Big inputs (e.g. big lists or strings) could trigger an excessive amount of computation, resulting in DoS and consuming many cycles. See also Protect against draining the cycles balance
Recommendation
Perform input validation, see e.g. the OWASP cheat sheet.
"Large data attacks" section in How to audit an Internet Computer canister (be aware of Candid space bombs)
ASVS 5.1.4: Verify that structured data is strongly typed and validated against a defined schema including allowed characters, length and pattern (e.g. credit card numbers or telephone, or validating that two related fields are reasonable, such as checking that suburb and zip/postcode match).

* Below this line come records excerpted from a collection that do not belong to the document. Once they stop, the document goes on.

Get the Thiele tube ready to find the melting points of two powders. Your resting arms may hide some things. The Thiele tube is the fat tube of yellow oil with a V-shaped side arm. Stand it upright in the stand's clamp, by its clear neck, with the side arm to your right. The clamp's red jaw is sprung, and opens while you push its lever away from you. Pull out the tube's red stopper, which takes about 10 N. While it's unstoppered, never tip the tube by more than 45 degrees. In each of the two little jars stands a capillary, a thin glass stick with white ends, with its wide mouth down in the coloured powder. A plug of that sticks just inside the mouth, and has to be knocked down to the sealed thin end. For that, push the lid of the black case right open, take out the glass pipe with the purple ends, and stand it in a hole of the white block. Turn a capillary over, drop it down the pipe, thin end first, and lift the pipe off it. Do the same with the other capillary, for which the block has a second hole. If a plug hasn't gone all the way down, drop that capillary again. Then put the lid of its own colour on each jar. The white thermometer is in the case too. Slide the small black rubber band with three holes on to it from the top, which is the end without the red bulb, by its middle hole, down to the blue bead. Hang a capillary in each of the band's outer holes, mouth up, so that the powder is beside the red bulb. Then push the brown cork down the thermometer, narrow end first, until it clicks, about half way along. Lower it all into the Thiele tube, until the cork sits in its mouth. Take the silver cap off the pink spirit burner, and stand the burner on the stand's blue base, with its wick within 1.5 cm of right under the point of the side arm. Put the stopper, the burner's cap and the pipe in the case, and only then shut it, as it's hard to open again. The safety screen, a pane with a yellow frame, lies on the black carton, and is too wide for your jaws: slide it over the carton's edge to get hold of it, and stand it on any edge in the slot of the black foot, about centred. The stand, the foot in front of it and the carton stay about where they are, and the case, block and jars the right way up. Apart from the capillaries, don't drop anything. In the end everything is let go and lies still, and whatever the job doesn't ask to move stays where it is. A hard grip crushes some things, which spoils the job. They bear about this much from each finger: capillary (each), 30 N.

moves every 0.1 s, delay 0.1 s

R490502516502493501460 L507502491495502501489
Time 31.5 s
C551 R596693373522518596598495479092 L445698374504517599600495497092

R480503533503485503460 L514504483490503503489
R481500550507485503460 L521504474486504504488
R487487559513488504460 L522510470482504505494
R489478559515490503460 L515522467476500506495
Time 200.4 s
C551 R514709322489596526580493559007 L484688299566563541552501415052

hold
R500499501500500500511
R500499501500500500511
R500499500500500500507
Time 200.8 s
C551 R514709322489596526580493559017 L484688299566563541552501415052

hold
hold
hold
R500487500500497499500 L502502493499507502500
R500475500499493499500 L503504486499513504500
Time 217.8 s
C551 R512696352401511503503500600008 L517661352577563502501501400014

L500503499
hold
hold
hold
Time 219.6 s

Rust: Don’t use unsafe Rust code
Security Concern
Unsafe Rust code is risky because it may introduce memory corruption issues.
Recommendation
Avoid unsafe code whenever possible.
See the Rust security guidelines
Consider the Dfinity Rust Guidelines.
Rust: Avoid integer overflows
Security Concern
Integers in Rust may overflow. While such overflows lead to panics in the debug configuration, the values are just wrapped around silently in release compilation. This can cause major security issues e.g. when the integers are used as indices, unique IDs, or if cycles or ICP amounts are computed.
Recommendation
Review your code carefully for any integer operations that may wrap around.
Use the
saturated
orchecked
variants of these operations, such assaturated_add
,saturated_sub
,checked_add
,checked_sub
, etc. See e.g. the Rust docs foru32
.See also the Rust security guidelines on integer overflows.
For expensive calls, consider using captchas or proof of work
Security Concern
If an update or query call is expensive e.g. in terms of memory used or cycles consumed, this may make it easy for bots to render the canister unusable (e.g. by filling up it’s storage).
Recommendation
If the dApp offers such operations, consider bot prevention techniques such as adding Captchas or proof of work. There is e.g. a captcha implementation in internet identity.